Reputation: 45
If I use multiple elements from a tf.data.Dataset dataset to build the graph, and then evaluate the graph later, it seems the order the element from the Dataset is undefined. As an example, the following code snippet
import tensorflow as tf
dataset = tf.data.Dataset.range(5)
iterator = dataset.make_one_shot_iterator()
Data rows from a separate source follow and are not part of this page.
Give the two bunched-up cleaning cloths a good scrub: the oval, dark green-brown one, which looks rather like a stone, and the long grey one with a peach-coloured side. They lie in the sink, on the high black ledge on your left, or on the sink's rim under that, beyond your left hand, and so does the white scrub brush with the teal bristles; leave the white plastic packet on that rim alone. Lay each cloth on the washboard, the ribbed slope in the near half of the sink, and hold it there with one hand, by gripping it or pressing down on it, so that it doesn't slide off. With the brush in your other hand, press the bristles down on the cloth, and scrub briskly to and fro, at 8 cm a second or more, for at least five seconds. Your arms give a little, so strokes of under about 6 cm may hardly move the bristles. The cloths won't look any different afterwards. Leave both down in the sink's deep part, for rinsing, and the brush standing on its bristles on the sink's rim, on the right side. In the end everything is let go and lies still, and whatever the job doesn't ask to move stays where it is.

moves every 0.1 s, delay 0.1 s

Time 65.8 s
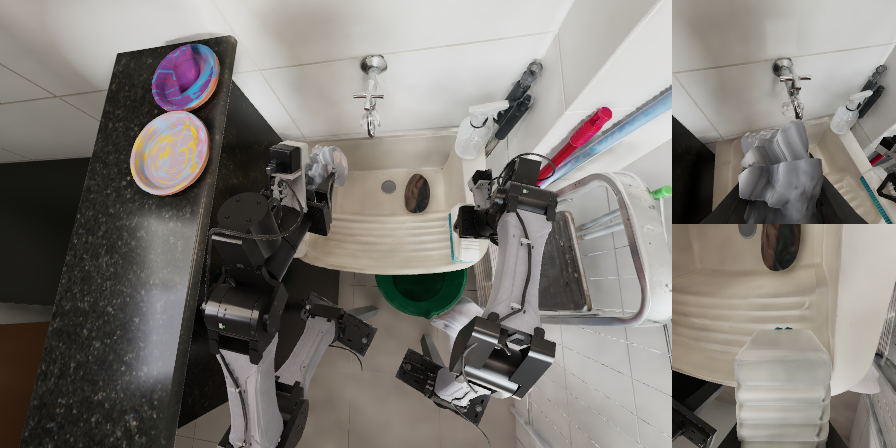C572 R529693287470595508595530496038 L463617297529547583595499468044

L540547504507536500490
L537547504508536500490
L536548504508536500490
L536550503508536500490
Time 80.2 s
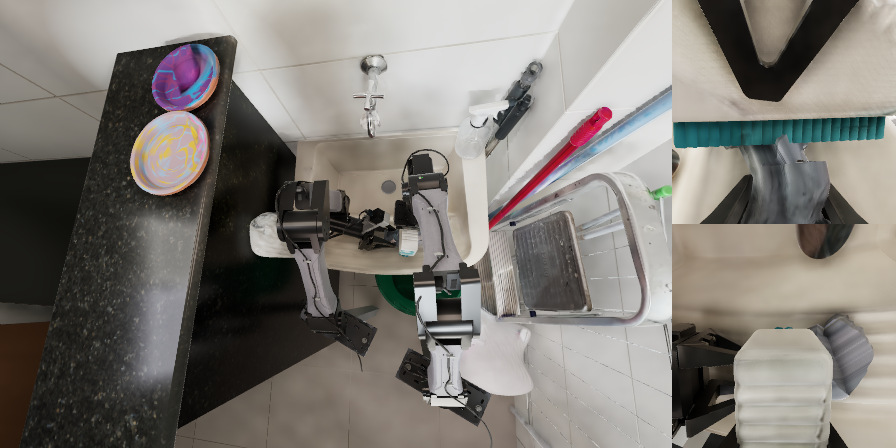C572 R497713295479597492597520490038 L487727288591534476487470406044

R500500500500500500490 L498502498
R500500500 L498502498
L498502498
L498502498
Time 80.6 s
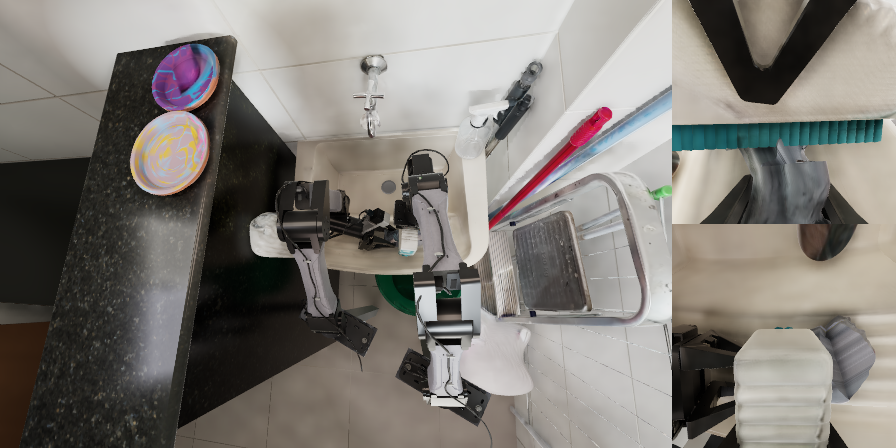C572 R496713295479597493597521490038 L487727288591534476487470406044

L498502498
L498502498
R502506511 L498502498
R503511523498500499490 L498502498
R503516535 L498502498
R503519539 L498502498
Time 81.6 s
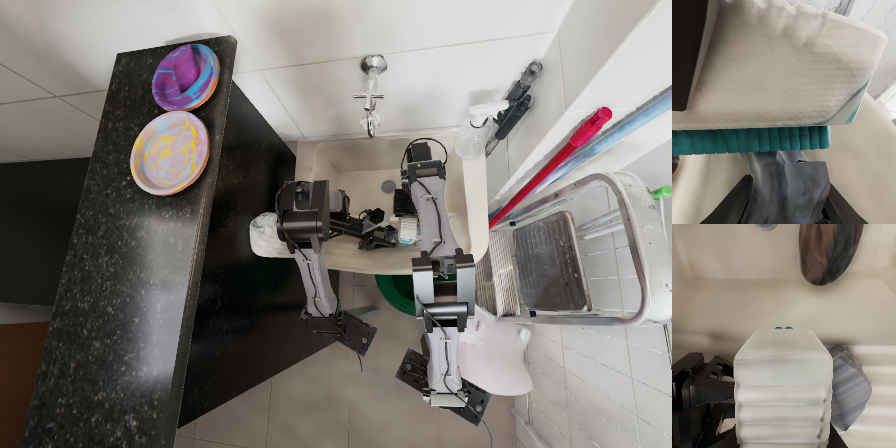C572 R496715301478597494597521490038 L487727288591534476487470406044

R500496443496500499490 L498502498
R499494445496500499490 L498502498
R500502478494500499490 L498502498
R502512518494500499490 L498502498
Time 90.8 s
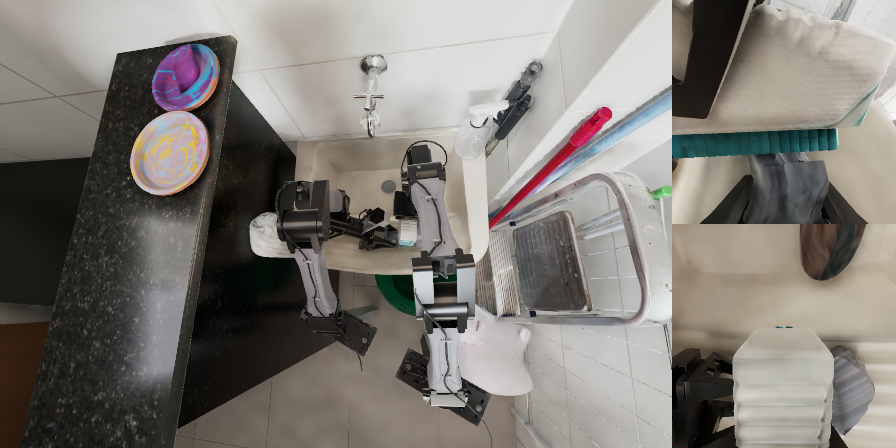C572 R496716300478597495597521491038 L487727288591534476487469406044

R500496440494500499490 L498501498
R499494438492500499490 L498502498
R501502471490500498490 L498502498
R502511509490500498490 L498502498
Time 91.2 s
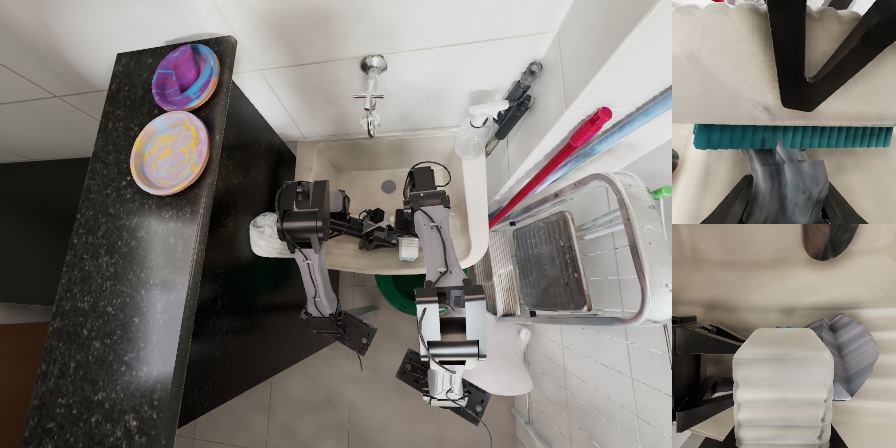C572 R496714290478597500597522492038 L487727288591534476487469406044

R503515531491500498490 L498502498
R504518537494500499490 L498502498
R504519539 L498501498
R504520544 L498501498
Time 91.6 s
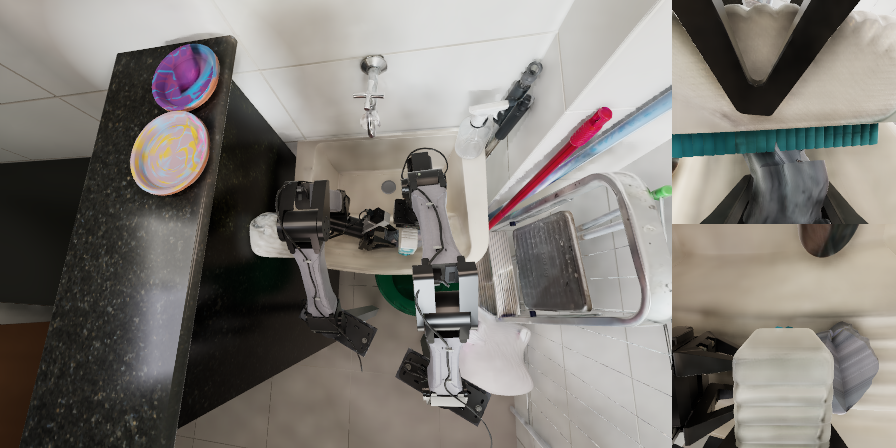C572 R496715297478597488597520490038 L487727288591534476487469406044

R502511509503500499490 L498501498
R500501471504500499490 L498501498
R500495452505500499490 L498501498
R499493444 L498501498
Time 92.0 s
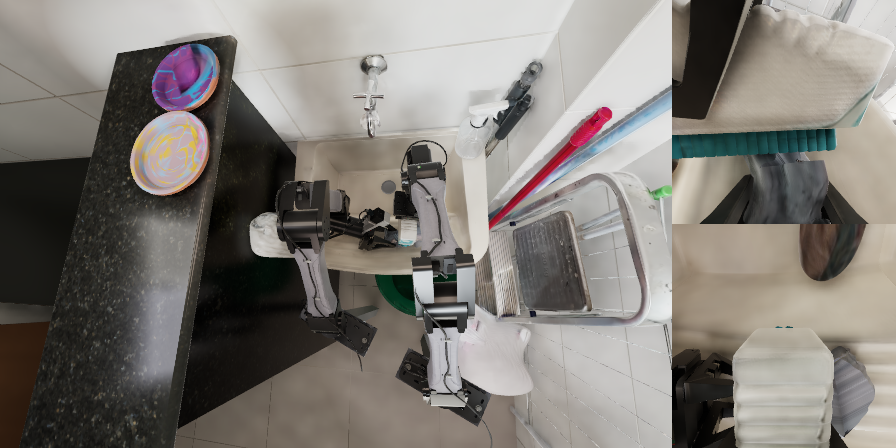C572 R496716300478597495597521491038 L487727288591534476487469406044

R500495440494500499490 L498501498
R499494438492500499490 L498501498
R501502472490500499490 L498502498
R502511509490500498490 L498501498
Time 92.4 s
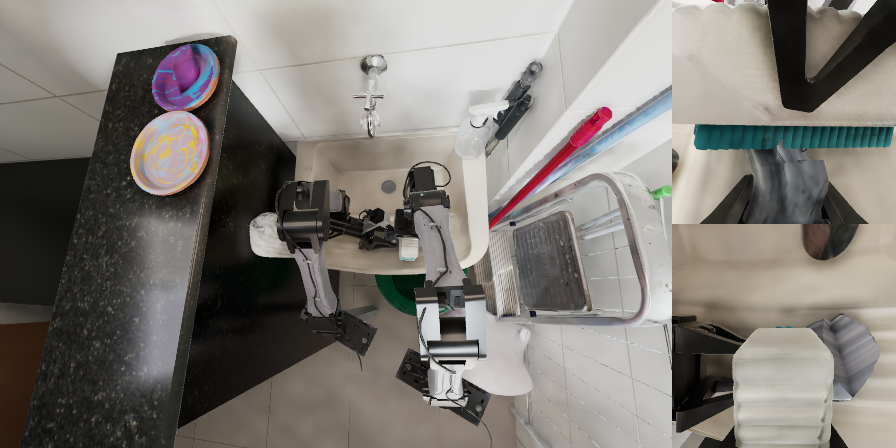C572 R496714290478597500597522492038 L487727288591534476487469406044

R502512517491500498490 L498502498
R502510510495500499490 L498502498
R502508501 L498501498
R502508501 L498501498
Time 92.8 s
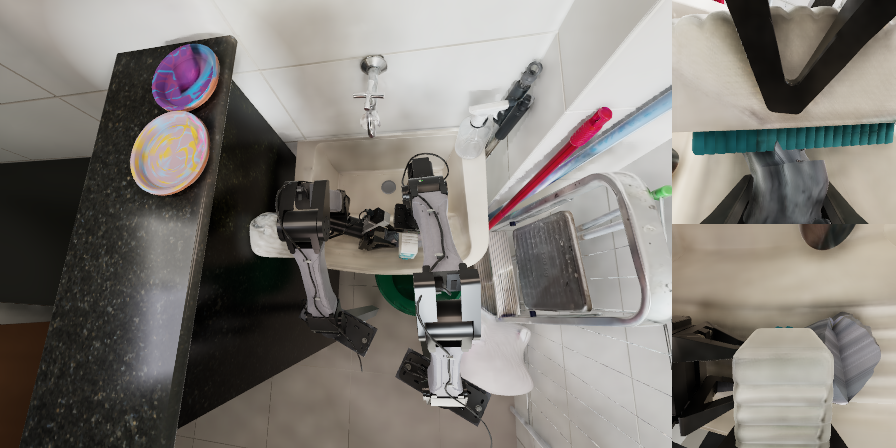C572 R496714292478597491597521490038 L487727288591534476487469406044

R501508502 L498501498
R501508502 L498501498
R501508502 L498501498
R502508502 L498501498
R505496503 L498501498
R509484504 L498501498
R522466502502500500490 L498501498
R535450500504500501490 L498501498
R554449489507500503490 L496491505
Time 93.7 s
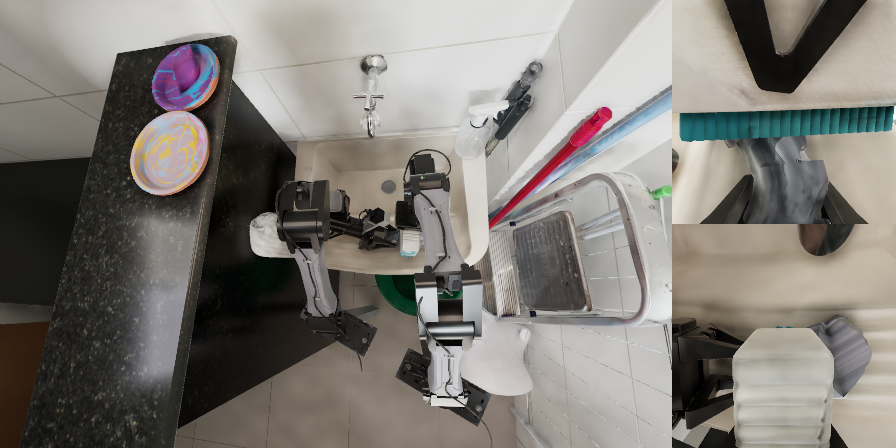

print 'build graph and then eval'
keep = []
for i in range(5):
keep.append(iterator.get_next())
with tf.Session() as sess:
keep_eval = sess.run(keep)
print keep_eval
print 'eval each element'
with tf.Session() as sess:
for i in range(5):
print sess.run(iterator.get_next()),
will result in output like:
build graph and then eval
[3 0 1 4 2]
eval each element
0 1 2 3 4
Also, each run will yield different "build graph and then eval". I would expect "build graph and then eval" to be ordered as well like "eval each element". Can anyone explain why this happens?
Upvotes: 1
Views: 1737
Reputation: 681
From the TensorFlow FAQs here
The individual ops have parallel implementations, using multiple cores in a CPU, or multiple threads in a GPU.
So your "build graph then eval" call runs in parallel for each element in the list, which is why the numbers are in random order, while the for loop forces one call to be run after another, so its serial. You can verify by timing both, the first one should be fast, the for loop will be slower.
Upvotes: 1
Reputation: 126184
The order of a tf.data.Dataset
is defined and deterministic (unless you add a non-deterministic Dataset.shuffle()
).
However, your two loops build different graphs, which accounts for the difference:
The "build graph and then eval" part creates a list of five iterator.get_next()
operations and runs the five operations in parallel. Because these operations run in parallel, they may produce results in different order.
The "eval each element" part also creates five iterator.get_next()
operations, but it runs them sequentially, so you always get the results in the expected order.
Note that we do not recommend calling iterator.get_next()
in a loop, because it creates a new operation on each call, which gets added to the graph, and consumes memory. Instead, when you loop over a Dataset
, try to use the following pattern:
dataset = tf.data.Dataset.range(5)
iterator = dataset.make_one_shot_iterator()
# Call `iterator.get_next()` once and use the result in each iteration.
next_element = iterator.get_next()
with tf.Session() as sess:
for i in range(5):
print sess.run(next_element)
Upvotes: 3